Under-utilization of gpus at end of experiment

I am using Tune for hyperparameter optimization for Pytorch Lightning (not using Ray Lightning). I have 8 GPUs and I am assigning 1 of them to each trial. As a result, at the end of the experiment, when I have less than 8 trials left, some GPUs remain idle. I would like the idle resources reallocated to the remaining trials. Is there a way to automatically make sure all resources are used at all times? It’s worth noting that my lightning trainer has accelerator=“auto”. Thank you!

Hey @Mike1, yes this is possible with the ResourceChangingScheduler API: Trial Schedulers (tune.schedulers) — Ray 2.2.0. This allows resources to be re-allocated during the run of the experiment and solves the exact issue that you are describing!
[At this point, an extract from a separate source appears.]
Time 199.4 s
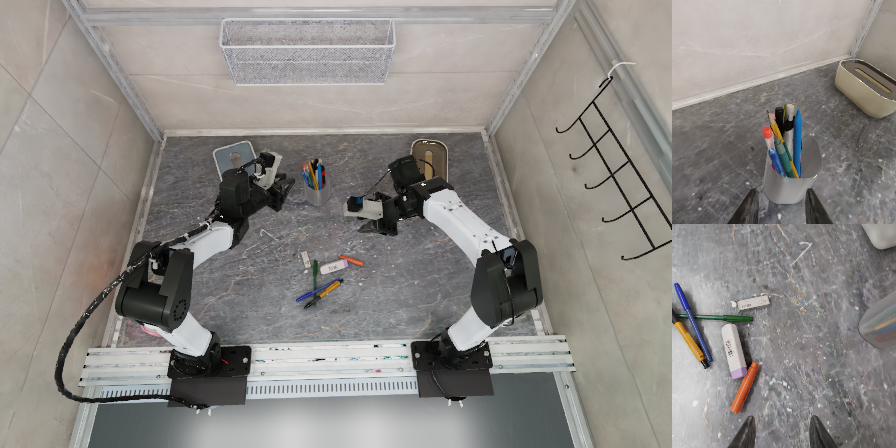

There is an example using this with XGBoost here: XGBoost Dynamic Resources Example — Ray 2.2.0, but the same idea can be applied to PyTorch Lightning.

This is still experimental though, so please let us know if you run into any issues!

1 Like

Thank you for the answer. I tried it and unfortunately, this small modification tends to produce many errors (about 70% of the trials end in error, and the types of errors are inconsistent). I then tried a different solution: run the trials analogically- giving all the resources to one trial, one at a time. However, I found out that assigning more than 1 gpu to a trial (via resources_per_trial in tune.with_resources) makes the trial not run at all: Tune reports the trial as running, but nothing happens- not a single iteration is run, and tune is stuck in an infinite loop. Any advice about how to make that work? Thank you!

Hey @Mike1, would you be able to share what your code looks like, as well as what is being printed out to stdout and the errors that you are seeing?